What other ways can I practice good portion control?

Know the size of your bowls, cups, and plates. Measure how much the bowls, glasses, cups, and plates you usually use hold. Example: Pour your breakfast cereal into your regular bowl. Then, pour it into a measuring cup. How many cups of cereal do you eat when you use this bowl?

Section your plate. Your plate should reflect the following portions:

  • 1/2 plate fruits and vegetables: Choose a variety of colorful fruits and vegetables to get a wide range of nutrients.
  • 1/4 plate proteins: Choose lean proteins because they are better for your heart and waistline.
  • 1/4 plate grains: Try to make half of your grains whole grain because they are good for your heart, and the fiber helps keep you full longer. Note: Yams, potatoes, and corn should be included on this side of your plate. Even though they are considered vegetables, they are high in starch.

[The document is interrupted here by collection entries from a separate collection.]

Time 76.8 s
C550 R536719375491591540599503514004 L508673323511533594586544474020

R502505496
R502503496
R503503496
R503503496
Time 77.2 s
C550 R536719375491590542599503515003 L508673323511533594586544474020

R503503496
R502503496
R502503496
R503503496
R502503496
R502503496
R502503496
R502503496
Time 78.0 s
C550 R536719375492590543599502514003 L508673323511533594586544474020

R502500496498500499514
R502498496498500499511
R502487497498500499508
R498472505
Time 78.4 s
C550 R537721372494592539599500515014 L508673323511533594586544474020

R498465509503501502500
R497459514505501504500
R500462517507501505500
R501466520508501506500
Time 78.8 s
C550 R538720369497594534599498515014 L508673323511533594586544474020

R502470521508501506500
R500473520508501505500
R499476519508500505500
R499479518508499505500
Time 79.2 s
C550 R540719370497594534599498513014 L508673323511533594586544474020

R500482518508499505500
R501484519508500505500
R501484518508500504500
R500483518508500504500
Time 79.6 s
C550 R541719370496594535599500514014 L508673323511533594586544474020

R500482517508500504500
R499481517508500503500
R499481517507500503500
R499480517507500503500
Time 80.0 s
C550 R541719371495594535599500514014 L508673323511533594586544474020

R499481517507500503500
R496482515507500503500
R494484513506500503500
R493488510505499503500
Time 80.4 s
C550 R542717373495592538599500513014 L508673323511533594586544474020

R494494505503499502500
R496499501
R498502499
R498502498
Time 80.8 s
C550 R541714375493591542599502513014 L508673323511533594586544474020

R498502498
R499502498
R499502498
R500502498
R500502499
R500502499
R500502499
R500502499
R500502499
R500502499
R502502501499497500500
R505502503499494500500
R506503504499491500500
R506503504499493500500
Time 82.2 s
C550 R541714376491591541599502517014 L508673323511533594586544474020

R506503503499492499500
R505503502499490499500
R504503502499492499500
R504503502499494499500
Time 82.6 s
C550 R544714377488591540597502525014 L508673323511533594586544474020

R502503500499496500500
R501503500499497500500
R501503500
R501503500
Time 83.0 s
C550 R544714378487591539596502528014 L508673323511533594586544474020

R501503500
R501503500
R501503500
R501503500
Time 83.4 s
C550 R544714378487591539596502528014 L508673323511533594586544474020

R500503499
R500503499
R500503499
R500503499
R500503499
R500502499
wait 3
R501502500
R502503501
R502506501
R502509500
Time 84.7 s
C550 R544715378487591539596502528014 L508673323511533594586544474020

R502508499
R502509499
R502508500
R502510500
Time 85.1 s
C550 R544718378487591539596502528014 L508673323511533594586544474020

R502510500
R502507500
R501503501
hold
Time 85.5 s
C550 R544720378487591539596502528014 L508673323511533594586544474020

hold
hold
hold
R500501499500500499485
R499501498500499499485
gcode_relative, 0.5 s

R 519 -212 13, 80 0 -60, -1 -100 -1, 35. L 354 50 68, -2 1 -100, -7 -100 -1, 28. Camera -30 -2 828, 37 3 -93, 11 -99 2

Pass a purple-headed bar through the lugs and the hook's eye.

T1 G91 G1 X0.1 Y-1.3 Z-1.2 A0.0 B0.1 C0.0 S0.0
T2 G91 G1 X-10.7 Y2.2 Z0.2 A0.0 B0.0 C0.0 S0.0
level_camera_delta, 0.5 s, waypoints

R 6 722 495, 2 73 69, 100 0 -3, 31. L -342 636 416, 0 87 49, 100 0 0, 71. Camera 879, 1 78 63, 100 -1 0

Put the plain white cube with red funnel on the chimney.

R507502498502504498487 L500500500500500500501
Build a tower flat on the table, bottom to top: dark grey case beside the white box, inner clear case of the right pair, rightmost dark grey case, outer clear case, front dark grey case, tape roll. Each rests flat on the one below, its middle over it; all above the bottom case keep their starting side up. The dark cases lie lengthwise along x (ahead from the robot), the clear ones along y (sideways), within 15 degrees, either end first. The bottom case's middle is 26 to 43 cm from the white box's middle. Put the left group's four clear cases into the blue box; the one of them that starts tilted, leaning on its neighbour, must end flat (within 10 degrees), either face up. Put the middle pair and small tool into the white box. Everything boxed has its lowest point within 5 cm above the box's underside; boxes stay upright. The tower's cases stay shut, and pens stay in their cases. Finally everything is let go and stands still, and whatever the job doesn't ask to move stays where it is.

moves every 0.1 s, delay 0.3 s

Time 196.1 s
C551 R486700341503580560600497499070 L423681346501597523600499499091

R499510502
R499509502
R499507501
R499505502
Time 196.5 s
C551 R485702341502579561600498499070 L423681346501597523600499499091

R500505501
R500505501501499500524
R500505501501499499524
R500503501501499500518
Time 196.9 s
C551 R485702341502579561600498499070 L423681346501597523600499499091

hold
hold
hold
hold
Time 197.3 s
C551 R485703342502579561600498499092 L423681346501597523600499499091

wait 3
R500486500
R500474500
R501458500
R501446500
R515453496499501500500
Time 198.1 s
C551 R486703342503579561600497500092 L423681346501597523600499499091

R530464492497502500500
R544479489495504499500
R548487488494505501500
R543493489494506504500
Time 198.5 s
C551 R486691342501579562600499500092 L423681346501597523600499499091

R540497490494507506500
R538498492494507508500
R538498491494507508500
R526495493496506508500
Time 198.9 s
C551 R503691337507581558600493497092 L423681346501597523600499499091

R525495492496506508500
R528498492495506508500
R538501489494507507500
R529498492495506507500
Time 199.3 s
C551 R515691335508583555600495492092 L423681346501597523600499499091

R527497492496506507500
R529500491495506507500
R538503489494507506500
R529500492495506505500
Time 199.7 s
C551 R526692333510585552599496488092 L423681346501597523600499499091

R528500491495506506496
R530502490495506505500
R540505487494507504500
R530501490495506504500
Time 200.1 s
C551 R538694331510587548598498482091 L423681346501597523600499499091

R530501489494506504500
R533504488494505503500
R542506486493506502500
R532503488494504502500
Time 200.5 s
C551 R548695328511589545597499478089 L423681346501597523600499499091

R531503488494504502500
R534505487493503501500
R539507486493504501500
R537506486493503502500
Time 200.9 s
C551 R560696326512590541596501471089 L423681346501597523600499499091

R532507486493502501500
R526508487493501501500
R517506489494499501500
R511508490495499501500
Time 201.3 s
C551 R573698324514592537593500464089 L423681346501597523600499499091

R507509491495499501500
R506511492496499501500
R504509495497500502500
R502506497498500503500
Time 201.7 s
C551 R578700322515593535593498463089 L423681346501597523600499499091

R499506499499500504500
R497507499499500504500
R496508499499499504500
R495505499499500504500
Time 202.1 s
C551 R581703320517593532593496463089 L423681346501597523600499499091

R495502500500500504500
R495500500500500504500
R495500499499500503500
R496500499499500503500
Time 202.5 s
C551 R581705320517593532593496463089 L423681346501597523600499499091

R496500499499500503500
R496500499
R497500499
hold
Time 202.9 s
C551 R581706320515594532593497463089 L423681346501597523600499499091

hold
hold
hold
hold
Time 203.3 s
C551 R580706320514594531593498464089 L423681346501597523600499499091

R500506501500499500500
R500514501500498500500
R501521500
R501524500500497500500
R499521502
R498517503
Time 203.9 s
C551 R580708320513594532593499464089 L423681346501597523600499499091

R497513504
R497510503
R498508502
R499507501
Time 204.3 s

Eat smart when dining out. Restaurant portions are often more than a single serving. Asking for a to-go box for your food can help you not overeat. You can put half of your food in the box and put it away, finishing the smaller portion left on your plate.

Eat smart when dining at home. If you are eating in, make your plate in the kitchen and don’t have serving bowls at the table with you. It’s tempting to eat more when food is in reach.

Use smaller plates for your food. A normal portion of food looks small on a large plate, making you feel under-served.

Do a “plate check.” Look at your plate and ask the following:

  • Is half of the plate fruits and vegetables?
  • Are the grains whole grains?
  • What kind of meat did I choose? Is it lean and cooked in a healthy way, or is it fatty and fried?
  • Are my dairy foods low-fat or fat-free choices?